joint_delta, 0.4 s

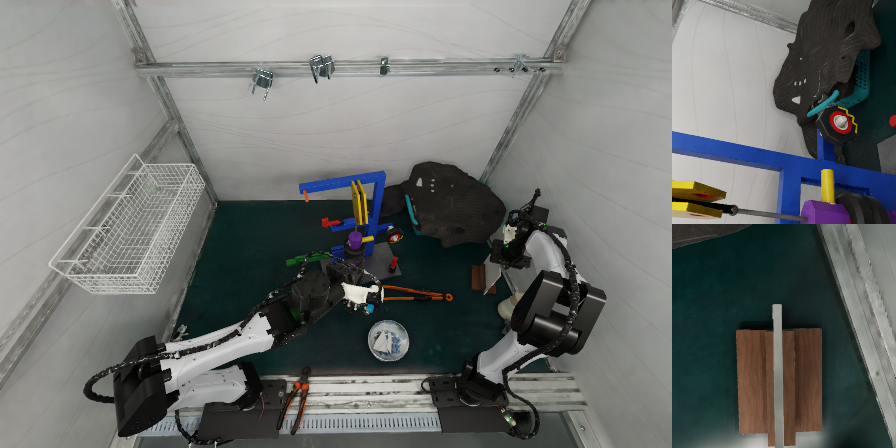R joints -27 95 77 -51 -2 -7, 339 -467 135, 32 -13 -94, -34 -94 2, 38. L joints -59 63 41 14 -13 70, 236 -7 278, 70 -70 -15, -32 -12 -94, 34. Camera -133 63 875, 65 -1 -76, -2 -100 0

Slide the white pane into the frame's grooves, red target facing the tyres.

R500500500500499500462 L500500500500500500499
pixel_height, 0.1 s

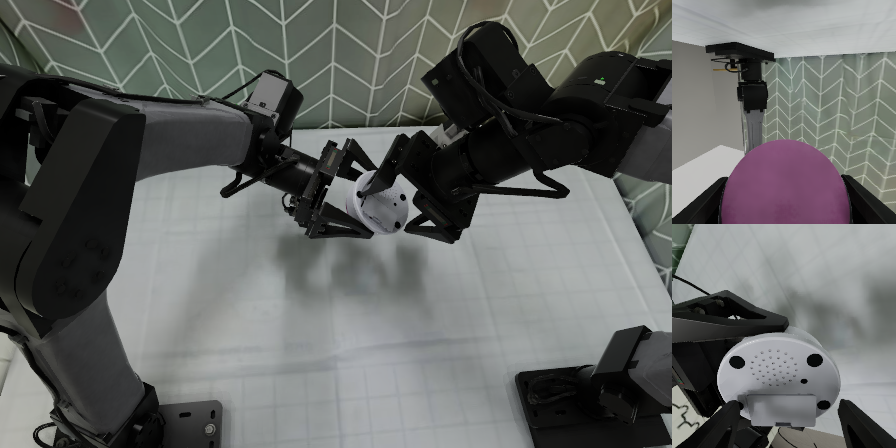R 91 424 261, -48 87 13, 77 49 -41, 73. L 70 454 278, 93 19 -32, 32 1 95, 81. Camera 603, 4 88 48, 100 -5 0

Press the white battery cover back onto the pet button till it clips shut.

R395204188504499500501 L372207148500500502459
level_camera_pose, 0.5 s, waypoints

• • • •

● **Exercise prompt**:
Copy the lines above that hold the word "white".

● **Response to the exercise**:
Slide the white pane into the frame's grooves, red target facing the tyres.
Press the white battery cover back onto the pet button till it clips shut.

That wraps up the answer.